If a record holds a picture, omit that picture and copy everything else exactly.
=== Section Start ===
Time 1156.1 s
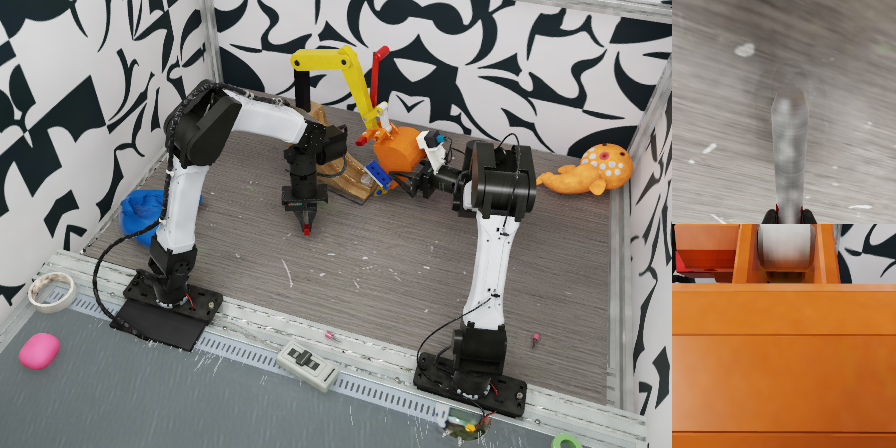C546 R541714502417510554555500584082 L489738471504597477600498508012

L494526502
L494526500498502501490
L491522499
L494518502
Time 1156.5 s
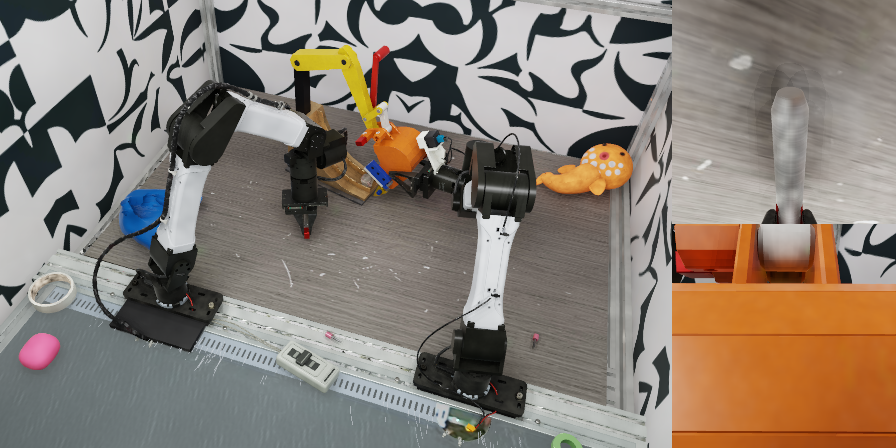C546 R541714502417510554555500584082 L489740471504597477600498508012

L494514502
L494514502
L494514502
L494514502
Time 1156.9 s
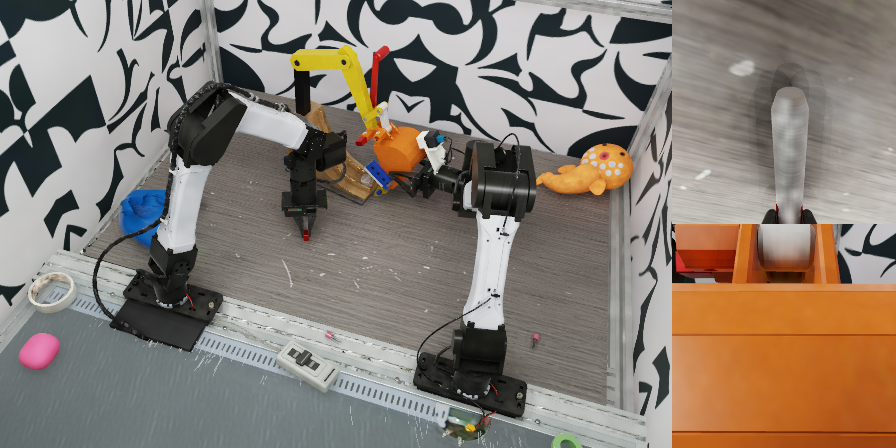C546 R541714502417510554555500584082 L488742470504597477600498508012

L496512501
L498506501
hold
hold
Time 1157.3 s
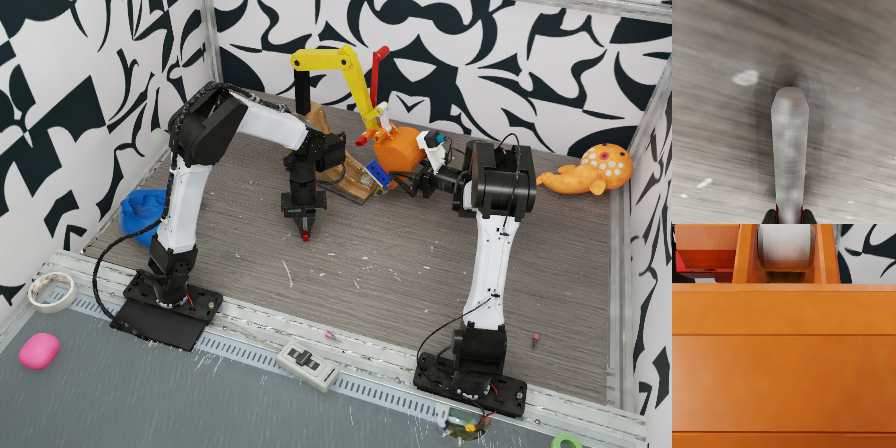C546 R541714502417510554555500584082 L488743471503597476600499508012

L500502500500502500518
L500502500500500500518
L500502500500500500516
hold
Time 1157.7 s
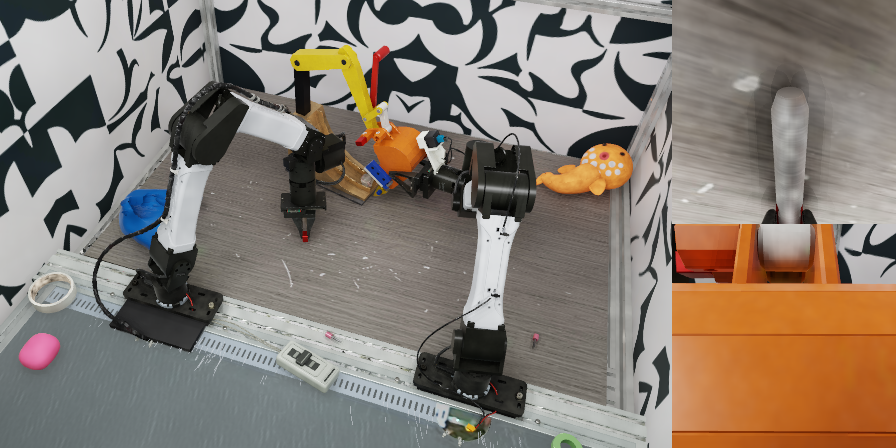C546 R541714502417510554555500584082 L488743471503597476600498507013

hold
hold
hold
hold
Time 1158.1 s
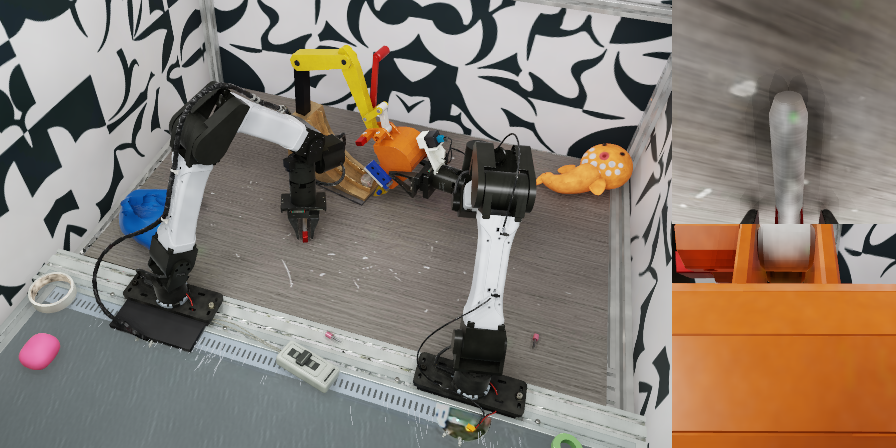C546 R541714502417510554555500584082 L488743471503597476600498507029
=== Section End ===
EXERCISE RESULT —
Time 1156.1 s
C546 R541714502417510554555500584082 L489738471504597477600498508012

L494526502
L494526500498502501490
L491522499
L494518502
Time 1156.5 s
C546 R541714502417510554555500584082 L489740471504597477600498508012

L494514502
L494514502
L494514502
L494514502
Time 1156.9 s
C546 R541714502417510554555500584082 L488742470504597477600498508012

L496512501
L498506501
hold
hold
Time 1157.3 s
C546 R541714502417510554555500584082 L488743471503597476600499508012

L500502500500502500518
L500502500500500500518
L500502500500500500516
hold
Time 1157.7 s
C546 R541714502417510554555500584082 L488743471503597476600498507013

hold
hold
hold
hold
Time 1158.1 s
C546 R541714502417510554555500584082 L488743471503597476600498507029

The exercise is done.